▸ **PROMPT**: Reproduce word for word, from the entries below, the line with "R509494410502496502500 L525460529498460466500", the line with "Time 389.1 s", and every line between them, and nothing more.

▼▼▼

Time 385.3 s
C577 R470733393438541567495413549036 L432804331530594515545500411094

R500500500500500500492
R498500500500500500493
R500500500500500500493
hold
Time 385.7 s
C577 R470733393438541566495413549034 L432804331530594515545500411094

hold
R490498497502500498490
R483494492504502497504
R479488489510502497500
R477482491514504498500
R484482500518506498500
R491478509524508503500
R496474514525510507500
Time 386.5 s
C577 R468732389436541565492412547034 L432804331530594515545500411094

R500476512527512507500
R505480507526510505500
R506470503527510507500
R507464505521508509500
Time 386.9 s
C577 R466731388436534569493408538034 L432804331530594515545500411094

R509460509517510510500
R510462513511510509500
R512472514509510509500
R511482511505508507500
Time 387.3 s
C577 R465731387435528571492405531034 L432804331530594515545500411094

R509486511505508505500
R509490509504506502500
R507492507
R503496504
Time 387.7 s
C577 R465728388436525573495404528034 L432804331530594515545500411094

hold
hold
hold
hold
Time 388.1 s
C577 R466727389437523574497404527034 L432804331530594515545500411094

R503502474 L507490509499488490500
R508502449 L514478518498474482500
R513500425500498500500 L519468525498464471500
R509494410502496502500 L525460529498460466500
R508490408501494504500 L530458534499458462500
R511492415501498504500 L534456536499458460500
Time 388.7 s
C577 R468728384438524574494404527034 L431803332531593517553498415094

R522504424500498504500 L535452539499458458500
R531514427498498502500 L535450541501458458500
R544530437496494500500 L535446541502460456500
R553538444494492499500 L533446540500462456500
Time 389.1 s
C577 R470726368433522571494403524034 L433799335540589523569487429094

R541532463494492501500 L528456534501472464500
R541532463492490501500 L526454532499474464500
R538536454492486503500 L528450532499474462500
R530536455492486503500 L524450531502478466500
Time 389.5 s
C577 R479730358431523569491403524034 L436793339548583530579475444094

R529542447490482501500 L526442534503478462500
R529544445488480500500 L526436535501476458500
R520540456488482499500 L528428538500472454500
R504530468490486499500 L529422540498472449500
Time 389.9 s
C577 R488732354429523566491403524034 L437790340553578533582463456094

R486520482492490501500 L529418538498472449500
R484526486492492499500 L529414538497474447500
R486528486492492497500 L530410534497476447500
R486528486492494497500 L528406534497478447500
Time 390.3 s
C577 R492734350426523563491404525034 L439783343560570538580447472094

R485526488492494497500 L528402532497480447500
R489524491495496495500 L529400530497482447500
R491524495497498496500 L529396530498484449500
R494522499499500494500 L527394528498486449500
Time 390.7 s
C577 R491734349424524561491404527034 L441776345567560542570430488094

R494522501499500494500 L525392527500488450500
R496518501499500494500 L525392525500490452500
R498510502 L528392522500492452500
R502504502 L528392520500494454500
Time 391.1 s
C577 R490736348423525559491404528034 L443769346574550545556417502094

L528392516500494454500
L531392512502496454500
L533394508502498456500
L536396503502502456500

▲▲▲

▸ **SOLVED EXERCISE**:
R509494410502496502500 L525460529498460466500
R508490408501494504500 L530458534499458462500
R511492415501498504500 L534456536499458460500
Time 388.7 s
C577 R468728384438524574494404527034 L431803332531593517553498415094

R522504424500498504500 L535452539499458458500
R531514427498498502500 L535450541501458458500
R544530437496494500500 L535446541502460456500
R553538444494492499500 L533446540500462456500
Time 389.1 s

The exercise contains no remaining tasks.